Confused about the “Ha / Wa” rule ( は / わ )

Hey so i just started learning hiragana and i dont really understand what they mean by “wa being a particle or not”. I originally thought it that way :

The wa in watashi is not a particle
Watashi *wa*, this wa is a particle

But when i checked, i learned that you’re supposed to write it こんにち**は ** and not こんにち**わ** so i dont really get it. Can anyone lay it down for me?

9 comments
  1. は is pronounced wa when used as a particle and ha when not.

    The reason こんにちは is konnichiwa is because the origin of は here is as a particle. ‘As for this day…’

    わ is just wa. It’s not a particle. こんにちはis the exception. Usually if a word has “wa” sound inside it, it is わ

  2. Etymologically speaking, it used to be a particle. There’re a lot of lexicalized expressions that used to be a noun-particle sequence.

  3. “The wa in watashi is not a particle Watashi wa, this wa is a particle” This is correct.

    は (ha) when it’s a particle is pronounced わ (wa).

    But in こんにちは, it IS a particle (今日は) it’s just you might not think about it as it’s a fixed phrase ‘aisatsu’.

    When a syllable of a word is pronounced ‘ha’, it’s は, but when it’s ‘wa’, it’s わ, as you correctly said.

  4. The は in こんにちは is actually the particle は. If you wrote it out in kanji, it would be 今日は, as “hello” in Japanese is basically “this day [is]”. Same goes for こんばんは.

    So the rule (that は is pronounced “wa” when it’s a particle) is technically still consistent, it’s more an etymological quirk of Japanese greetings.

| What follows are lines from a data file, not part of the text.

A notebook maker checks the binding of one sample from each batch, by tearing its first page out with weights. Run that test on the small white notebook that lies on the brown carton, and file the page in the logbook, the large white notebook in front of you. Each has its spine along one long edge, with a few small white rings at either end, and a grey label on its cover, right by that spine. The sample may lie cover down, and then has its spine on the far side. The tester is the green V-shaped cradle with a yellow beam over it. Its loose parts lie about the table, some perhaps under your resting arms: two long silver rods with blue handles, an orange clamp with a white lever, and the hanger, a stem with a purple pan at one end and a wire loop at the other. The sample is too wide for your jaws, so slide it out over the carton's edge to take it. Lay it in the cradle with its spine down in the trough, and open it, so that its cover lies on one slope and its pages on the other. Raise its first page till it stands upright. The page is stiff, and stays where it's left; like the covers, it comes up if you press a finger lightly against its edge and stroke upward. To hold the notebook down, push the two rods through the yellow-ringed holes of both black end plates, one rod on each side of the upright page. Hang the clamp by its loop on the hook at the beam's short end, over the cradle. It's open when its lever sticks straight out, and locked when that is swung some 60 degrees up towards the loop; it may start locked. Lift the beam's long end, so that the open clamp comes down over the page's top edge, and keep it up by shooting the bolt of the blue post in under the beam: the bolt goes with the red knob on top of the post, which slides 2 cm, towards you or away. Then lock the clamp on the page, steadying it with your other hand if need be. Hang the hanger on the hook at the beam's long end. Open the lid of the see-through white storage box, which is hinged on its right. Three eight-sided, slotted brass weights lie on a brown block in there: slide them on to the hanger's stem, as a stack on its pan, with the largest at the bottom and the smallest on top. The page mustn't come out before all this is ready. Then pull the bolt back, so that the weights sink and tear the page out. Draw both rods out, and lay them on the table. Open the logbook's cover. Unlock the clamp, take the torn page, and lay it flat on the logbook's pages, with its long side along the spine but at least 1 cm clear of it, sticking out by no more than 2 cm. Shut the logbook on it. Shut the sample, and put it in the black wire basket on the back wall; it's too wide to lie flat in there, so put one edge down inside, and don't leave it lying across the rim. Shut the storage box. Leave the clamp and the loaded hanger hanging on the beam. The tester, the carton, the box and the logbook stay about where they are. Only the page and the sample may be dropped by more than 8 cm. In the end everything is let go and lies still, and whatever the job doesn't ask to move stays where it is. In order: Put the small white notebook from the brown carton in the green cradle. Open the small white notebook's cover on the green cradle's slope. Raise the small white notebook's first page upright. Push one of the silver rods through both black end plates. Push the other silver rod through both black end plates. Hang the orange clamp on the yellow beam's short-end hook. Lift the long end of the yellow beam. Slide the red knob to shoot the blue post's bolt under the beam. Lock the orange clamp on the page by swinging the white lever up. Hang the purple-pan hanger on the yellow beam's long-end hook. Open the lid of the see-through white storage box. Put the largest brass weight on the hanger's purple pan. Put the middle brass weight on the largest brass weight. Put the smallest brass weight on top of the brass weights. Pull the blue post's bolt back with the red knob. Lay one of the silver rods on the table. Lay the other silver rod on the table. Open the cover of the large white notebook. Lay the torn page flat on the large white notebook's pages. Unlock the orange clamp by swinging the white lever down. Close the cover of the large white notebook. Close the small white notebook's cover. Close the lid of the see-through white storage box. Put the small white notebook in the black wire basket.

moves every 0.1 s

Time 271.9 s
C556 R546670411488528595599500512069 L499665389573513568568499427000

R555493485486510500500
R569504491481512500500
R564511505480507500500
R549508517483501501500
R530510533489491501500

I don’t know if that made any sense, but it’s how I understand it.

  5. It seems confusing at first, but you’ll catch on fairly quickly. へ and を are two more, pronounced as え and お respectively.

    I’m almost a year in and I hardly think about it anymore.

  6. こんにちはis actually今日は, which means today, where は indicates that something should be there after this.

  7. Think of the *word* wa as meaning “is” the word wa is spelled は and the sound wa is spelled わ.